Thomas Aquinas laid the groundwork for natural law theory, which was later used to justify universal rights and moral standards. But Aquinas’s law was part of the “eternal law of God,” revealed to humans through Reason. Similarly, Locke’s notion of a state of nature is inextricable from his belief in divine creation: we are all equally free because we are all made by God, and harming oneself or others is wrong because it violates God’s property. Gray rejects this conception of freedom as a natural condition.
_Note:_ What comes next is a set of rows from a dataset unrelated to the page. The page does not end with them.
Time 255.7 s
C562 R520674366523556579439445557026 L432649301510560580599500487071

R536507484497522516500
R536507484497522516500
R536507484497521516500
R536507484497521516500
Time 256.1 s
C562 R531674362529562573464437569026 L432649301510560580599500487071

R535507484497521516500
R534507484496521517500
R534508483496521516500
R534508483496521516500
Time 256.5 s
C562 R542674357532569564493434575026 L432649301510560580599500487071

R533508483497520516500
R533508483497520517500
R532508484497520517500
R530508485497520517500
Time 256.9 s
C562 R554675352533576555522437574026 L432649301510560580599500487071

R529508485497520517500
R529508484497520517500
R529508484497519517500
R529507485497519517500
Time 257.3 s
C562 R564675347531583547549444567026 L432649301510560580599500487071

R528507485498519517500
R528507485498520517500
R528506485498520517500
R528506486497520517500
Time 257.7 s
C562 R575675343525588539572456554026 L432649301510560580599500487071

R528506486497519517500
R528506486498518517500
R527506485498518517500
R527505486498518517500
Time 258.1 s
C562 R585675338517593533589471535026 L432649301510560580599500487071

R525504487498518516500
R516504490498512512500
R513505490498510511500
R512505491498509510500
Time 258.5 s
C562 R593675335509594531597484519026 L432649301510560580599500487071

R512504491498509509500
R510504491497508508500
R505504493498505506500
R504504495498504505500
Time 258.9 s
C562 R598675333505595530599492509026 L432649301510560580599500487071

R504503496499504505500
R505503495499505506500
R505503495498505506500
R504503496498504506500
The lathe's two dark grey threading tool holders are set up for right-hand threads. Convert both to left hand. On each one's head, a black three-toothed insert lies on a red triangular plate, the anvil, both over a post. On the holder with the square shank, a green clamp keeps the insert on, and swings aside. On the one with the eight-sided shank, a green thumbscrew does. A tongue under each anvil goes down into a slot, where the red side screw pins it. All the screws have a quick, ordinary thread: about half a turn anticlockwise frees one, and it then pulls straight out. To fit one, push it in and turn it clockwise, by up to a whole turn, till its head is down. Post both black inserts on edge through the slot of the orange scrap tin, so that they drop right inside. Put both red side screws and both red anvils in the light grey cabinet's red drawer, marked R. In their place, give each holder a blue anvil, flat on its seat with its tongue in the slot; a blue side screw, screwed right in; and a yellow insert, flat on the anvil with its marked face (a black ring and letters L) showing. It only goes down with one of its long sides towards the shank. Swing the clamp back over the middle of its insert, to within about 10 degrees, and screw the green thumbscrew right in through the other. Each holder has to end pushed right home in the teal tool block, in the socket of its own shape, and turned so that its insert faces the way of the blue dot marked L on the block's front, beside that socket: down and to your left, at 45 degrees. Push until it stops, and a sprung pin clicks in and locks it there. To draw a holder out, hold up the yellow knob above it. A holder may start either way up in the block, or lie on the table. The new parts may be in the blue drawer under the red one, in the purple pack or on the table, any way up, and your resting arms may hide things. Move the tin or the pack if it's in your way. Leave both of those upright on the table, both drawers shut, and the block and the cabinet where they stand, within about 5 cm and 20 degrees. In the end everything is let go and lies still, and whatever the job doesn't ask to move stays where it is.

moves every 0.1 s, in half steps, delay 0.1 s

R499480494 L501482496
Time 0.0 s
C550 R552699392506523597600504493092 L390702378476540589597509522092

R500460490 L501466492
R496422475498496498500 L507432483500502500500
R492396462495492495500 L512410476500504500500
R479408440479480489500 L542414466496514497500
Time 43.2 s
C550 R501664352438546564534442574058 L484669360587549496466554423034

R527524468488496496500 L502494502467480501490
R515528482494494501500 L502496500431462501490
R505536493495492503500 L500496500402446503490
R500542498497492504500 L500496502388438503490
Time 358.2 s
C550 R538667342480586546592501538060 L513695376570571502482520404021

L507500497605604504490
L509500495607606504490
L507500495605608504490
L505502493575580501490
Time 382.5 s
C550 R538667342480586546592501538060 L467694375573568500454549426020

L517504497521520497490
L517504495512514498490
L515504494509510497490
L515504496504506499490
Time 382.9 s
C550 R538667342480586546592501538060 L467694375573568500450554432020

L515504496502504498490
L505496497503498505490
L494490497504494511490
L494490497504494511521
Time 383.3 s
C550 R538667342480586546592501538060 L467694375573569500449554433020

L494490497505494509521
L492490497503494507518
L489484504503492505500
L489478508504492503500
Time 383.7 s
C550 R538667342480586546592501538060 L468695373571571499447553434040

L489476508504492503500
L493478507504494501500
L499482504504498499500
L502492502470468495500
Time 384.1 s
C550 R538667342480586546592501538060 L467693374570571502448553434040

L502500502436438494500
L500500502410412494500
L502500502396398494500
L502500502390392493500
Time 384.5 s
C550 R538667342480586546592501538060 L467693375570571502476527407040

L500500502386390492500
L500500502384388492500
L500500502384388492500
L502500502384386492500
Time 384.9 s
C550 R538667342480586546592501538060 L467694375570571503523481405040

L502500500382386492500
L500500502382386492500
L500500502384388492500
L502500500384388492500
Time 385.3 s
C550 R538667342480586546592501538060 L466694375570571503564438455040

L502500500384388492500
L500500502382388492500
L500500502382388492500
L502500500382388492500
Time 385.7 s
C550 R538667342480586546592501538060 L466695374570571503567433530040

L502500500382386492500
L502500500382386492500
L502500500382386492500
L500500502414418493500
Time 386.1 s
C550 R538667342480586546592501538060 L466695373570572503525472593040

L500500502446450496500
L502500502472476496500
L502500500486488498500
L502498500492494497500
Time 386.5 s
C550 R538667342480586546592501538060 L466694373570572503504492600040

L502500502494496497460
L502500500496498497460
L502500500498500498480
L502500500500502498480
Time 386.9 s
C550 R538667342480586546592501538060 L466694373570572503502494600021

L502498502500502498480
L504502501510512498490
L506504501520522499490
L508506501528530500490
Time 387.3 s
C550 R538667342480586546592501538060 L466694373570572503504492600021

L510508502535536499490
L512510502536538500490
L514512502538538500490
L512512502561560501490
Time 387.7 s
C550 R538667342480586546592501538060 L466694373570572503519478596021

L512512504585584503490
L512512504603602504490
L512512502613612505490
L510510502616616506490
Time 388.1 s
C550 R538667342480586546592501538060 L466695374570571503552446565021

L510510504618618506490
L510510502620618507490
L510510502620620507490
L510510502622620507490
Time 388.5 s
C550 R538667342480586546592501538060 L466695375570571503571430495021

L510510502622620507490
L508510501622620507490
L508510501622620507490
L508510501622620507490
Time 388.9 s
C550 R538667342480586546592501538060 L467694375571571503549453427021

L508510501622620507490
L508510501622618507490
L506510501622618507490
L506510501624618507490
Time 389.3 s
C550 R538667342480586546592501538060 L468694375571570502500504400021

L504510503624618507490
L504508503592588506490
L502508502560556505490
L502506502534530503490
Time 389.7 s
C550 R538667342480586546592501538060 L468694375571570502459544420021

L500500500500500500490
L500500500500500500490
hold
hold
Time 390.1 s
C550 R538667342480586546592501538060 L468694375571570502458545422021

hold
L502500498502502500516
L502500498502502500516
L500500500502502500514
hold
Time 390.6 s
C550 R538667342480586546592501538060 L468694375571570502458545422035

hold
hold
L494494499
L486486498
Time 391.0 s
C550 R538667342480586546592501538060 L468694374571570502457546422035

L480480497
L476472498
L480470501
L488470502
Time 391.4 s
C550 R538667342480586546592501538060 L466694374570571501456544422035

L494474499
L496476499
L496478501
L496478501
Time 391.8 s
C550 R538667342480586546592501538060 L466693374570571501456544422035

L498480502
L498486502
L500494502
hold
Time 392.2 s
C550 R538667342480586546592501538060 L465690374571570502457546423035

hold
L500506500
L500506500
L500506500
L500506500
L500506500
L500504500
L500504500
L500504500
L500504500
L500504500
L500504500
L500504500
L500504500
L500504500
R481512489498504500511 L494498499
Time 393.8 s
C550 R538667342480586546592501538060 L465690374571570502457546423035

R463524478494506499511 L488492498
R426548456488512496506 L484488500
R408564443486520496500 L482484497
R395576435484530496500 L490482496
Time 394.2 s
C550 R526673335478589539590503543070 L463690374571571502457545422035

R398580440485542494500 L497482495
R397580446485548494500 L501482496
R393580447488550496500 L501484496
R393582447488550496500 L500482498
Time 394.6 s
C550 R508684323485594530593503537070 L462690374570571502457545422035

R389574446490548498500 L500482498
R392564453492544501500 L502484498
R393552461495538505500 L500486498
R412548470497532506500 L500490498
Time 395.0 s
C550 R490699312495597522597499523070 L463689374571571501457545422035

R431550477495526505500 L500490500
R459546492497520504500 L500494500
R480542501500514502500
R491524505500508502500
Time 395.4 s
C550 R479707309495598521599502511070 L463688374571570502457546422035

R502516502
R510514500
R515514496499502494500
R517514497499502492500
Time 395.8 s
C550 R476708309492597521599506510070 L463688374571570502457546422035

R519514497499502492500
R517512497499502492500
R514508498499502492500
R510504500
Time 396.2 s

To him, freedom is a product of the modern nation-state, whose formation often involved the violent integration or exclusion of “alien” groups.

Second, imperfection is a permanent feature of the human condition. 

Humans are, as Gray puts it, “an extremely violent species,” for whom a conflict-free existence is impossible. We want incompatible things—excitement and tranquility, freedom and security, truth and vanity—and cannot agree on what morality or the ideal society should look like. There is no single moral truth, only visions of perfection inherited from religious tradition.

Liberal thinkers since Hobbes have placed their faith in rationality to resolve conflict. Because humans “dread violent death more than anything,” they would supposedly choose peace through mechanisms like the Leviathan (Hobbes), the social contract (Locke), or democratic institutions. But Gray argues this rationalization leaves out the most intractable human drive: the need for meaning. “Nothing is more human than the readiness to kill and die in order to secure a meaning in life.”

Third, there is no guarantee that the “better angels of our nature” will prevail.   

This view starkly contrasts with optimistic humanists like Steven Pinker, who argue that society has become progressively more peaceful. Gray disagrees. Knowledge may accumulate, but “humans do not become any more civilized as a result.” On the contrary, they remain prone to barbarism—especially “when it comes clothed in virtue.” Material prosperity has grown alongside technological and scientific progress, but so has the capacity for destruction.

Gray’s model of history

Gray concludes that the idea of ever-continuing progress is an illusion, as it presupposes a fundamental transformation in human behavior. Instead, he offers a model of history as a cyclical movement between order and anarchy:

Anarchy could be overcome as evolving patterns of social cooperation crystallized into civil institutions; but the order in society that resulted would regularly break down, and when this happened no social contract could restore order. States are at the mercy of events as much as any other human institution, and over the longer course of history all of them fail.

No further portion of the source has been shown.